France joined several European countries by advising people 30 years old and younger to not receive the Moderna vaccine.
The announcement follows a nationwide study that confirmed the connection between cardiac inflammation and the mRNA vaccine.
Epi-Phare, an independent medicines safety research group, conducted the study. In its findings, the research group found that the risk is particularly prevalent among men under the age of 30 after they received the second dose of Moderna.
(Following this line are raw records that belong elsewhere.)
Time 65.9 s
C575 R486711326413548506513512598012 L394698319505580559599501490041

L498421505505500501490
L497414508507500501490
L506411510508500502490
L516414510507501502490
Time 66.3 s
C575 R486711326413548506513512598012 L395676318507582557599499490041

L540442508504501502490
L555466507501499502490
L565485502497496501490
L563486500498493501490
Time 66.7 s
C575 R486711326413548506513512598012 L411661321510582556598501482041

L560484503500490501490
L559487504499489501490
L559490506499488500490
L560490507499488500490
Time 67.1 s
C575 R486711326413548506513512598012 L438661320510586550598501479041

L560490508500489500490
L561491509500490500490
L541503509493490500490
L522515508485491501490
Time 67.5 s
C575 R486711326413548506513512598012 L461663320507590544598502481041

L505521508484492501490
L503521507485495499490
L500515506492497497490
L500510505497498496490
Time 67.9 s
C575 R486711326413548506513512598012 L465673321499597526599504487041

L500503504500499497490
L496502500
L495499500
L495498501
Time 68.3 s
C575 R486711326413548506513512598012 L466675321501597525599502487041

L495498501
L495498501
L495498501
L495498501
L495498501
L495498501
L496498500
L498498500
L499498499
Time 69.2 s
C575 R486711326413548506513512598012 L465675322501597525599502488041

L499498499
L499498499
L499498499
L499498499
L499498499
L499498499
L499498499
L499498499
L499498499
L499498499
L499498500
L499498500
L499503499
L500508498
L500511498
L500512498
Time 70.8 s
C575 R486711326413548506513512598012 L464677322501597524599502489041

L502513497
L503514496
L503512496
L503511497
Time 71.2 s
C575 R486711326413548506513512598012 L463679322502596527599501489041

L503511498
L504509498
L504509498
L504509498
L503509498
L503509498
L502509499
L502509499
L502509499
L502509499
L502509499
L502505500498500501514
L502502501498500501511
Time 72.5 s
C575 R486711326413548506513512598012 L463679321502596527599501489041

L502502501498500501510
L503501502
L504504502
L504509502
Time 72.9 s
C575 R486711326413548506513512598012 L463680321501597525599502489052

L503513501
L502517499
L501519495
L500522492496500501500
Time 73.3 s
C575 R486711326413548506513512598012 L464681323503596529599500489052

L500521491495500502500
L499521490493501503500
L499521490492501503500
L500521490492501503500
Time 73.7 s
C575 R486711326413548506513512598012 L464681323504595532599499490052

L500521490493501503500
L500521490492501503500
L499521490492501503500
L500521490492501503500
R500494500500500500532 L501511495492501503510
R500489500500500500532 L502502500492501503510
The company’s vaccine was linked to at least 132 cases of myocarditis per million doses given.
Pfizer was linked to 27 cases of myocarditis per million doses given, 80% less than its competitor.
The risk of pericarditis associated with the Moderna vaccine was also confirmed, with 18 cases per million doses given.
In its report, Epi-Phare said the cases were rare and that the vaccines were still effective against COVID-19.
Finland banned the administration of Moderna’s COVID-19 shots to people born after 1991 in early October following reports of cardiac inflammation.
The country’s National Institue of Health and Welfare said it was part of a “precautionary principle.”
Sweden made a similar decision, saying “The connection is especially clear when it comes to Moderna’s vaccine Spikevax, especially after the second dose.”
The nation had also documented that men and boys were at a higher risk of developing the side effect after receiving their second dose.
Similar recommendations were made by Denmark and Norway, which advised people in the affected age group to get the Pfizer vaccine instead.
“The US has also delayed approval of the Moderna jab for young people, though last week they recommended the use of the Pfizer vaccine for children ages five to 11 after reviewing the risks of myocarditis,” notes AFP.
Although France’s independent regulator, the Haute Autorité de Santé (HAS), had previously recommended both the Pfizer and Moderna vaccines for booster shots, it reversed its decision in a statement on Oct. 15. It recommends only using Pfizer for third doses.
“The announcements from various health authorities have brought to light the unknowns which remain around the dose and target population for the Spikevax (Moderna) booster jab, and justify waiting for the European authority to provide clarification concerning regulatory approval currently under examination,” the HAS said in a press release.